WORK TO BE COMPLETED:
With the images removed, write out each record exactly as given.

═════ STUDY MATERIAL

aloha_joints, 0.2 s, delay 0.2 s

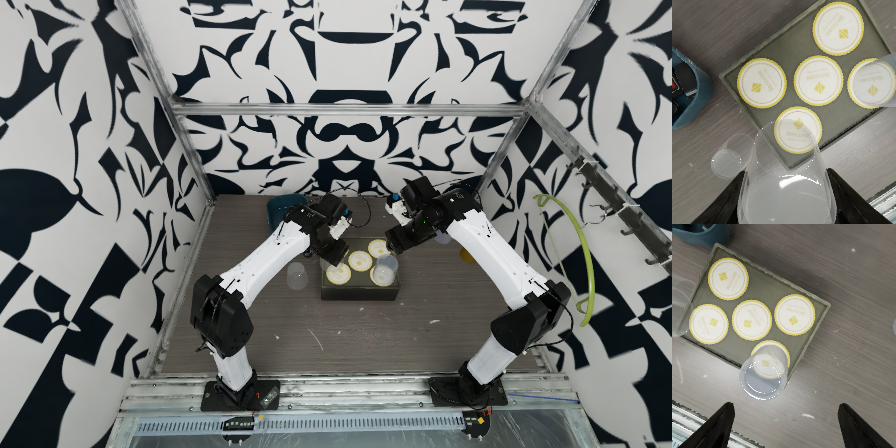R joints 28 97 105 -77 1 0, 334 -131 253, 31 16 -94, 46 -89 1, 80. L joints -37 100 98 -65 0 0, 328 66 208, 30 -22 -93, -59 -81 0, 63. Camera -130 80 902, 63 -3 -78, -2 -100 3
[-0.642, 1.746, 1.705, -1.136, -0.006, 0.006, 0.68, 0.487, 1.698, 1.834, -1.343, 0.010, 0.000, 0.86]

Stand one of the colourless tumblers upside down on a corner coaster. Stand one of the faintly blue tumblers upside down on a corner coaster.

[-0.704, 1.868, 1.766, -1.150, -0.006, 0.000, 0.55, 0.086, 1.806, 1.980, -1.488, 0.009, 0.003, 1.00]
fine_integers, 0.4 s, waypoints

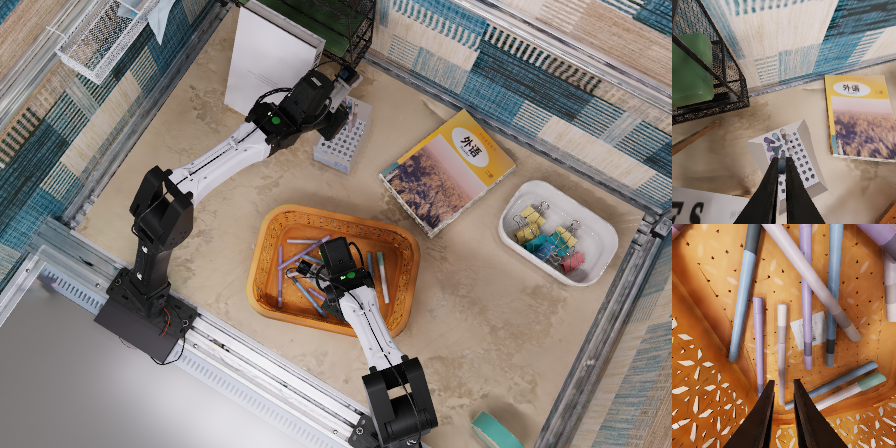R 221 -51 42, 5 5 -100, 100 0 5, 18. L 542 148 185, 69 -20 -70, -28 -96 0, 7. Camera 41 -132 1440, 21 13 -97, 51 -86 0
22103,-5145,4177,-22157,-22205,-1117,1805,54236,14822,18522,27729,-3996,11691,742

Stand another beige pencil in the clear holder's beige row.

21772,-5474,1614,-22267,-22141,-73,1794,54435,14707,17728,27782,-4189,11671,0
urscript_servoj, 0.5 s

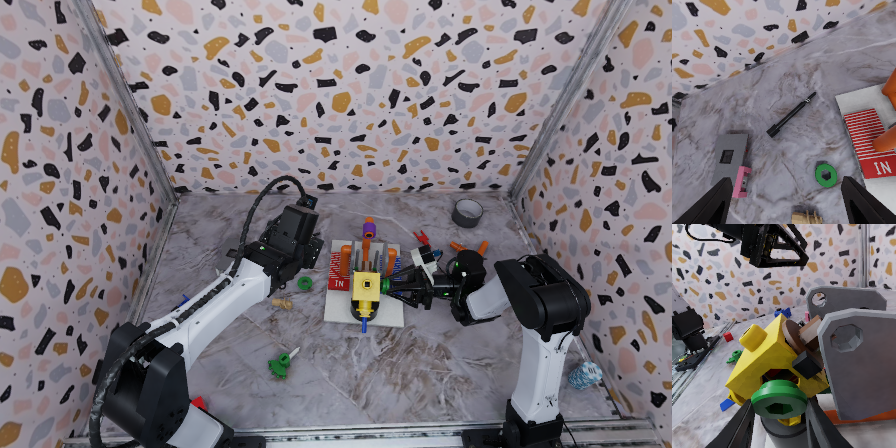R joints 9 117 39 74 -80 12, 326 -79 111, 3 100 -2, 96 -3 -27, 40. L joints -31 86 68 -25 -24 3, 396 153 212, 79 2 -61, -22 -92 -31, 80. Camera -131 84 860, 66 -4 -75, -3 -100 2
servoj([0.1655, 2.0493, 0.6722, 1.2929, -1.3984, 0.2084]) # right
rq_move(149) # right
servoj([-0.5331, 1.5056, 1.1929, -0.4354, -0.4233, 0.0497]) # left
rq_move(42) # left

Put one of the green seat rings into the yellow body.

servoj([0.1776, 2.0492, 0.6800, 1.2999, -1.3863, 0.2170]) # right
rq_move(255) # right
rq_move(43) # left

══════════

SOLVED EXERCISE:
aloha_joints, 0.2 s, delay 0.2 s

R joints 28 97 105 -77 1 0, 334 -131 253, 31 16 -94, 46 -89 1, 80. L joints -37 100 98 -65 0 0, 328 66 208, 30 -22 -93, -59 -81 0, 63. Camera -130 80 902, 63 -3 -78, -2 -100 3
[-0.642, 1.746, 1.705, -1.136, -0.006, 0.006, 0.68, 0.487, 1.698, 1.834, -1.343, 0.010, 0.000, 0.86]

Stand one of the colourless tumblers upside down on a corner coaster. Stand one of the faintly blue tumblers upside down on a corner coaster.

[-0.704, 1.868, 1.766, -1.150, -0.006, 0.000, 0.55, 0.086, 1.806, 1.980, -1.488, 0.009, 0.003, 1.00]
fine_integers, 0.4 s, waypoints

R 221 -51 42, 5 5 -100, 100 0 5, 18. L 542 148 185, 69 -20 -70, -28 -96 0, 7. Camera 41 -132 1440, 21 13 -97, 51 -86 0
22103,-5145,4177,-22157,-22205,-1117,1805,54236,14822,18522,27729,-3996,11691,742

Stand another beige pencil in the clear holder's beige row.

21772,-5474,1614,-22267,-22141,-73,1794,54435,14707,17728,27782,-4189,11671,0
urscript_servoj, 0.5 s

R joints 9 117 39 74 -80 12, 326 -79 111, 3 100 -2, 96 -3 -27, 40. L joints -31 86 68 -25 -24 3, 396 153 212, 79 2 -61, -22 -92 -31, 80. Camera -131 84 860, 66 -4 -75, -3 -100 2
servoj([0.1655, 2.0493, 0.6722, 1.2929, -1.3984, 0.2084]) # right
rq_move(149) # right
servoj([-0.5331, 1.5056, 1.1929, -0.4354, -0.4233, 0.0497]) # left
rq_move(42) # left

Put one of the green seat rings into the yellow body.

servoj([0.1776, 2.0492, 0.6800, 1.2999, -1.3863, 0.2170]) # right
rq_move(255) # right
rq_move(43) # left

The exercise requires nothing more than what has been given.